Given the line $(x, y, z) = (1, -3, 2) + t(-2, 4, 7)$, find planes to satisfy the following conditions:
A plane which is intersected by the line at the point $(3, -7, -5)$,
A plane which is not intersected by the line,
A plane that the line lies on.
The course content doesn't cover this specifically so I have no clue how to approach answering it.
I'll get you started and then you try to finish it. This will give a plane NOT intersected by the line.

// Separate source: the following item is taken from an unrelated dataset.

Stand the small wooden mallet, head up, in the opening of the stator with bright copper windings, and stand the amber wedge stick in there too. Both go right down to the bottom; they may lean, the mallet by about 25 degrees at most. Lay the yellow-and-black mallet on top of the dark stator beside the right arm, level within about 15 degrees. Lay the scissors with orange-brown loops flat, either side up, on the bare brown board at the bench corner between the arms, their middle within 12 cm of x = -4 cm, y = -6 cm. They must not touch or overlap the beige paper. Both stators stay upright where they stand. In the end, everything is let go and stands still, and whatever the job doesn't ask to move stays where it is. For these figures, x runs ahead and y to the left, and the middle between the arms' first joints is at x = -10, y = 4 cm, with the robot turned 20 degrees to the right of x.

To find a vector that is perpendicular to your line, form the dot product of the line's direction vector and this unknown orthogonal vector. Like this:
$$\left(\begin{array}{c}-2\\4\\7\end{array}\right)\cdot\left(\begin{array}{c}x\\y\\z\end{array}\right)=\left(\begin{array}{c}0\\0\\0\end{array}\right)$$
Next, pick two values for $x$ and $y$. It doesn't matter, but I like to pick $x=4$ and $y=2$. (reverse x & y and change the sign of one of them). $$\left(\begin{array}{c}-2\\4\\7\end{array}\right)\cdot\left(\begin{array}{c}4\\2\\z\end{array}\right)=\left(\begin{array}{c}0\\0\\0\end{array}\right)$$ Now solve for z. You can pretty much see by inspection that z will be 0. Thus an orthogonal vector to the line is (4,2,0). Now pick a point that is not on the line. Let's call it P and you figure out what coordinates it has. A plane that is parallel to the line and passes through point P will be $$\left(\begin{array}{c}4\\2\\0\end{array}\right)\cdot\left(\begin{array}{c}x\\y\\z\end{array}\right)=\left(\begin{array}{c}4\\2\\0\end{array}\right)\cdot\left(\begin{array}{c}P_{x}\\P_{y}\\P_{z}\end{array}\right)$$ By & by, it is totally possible to pick a P that is not on your line, but still causes this plane to pass through your line, so be careful.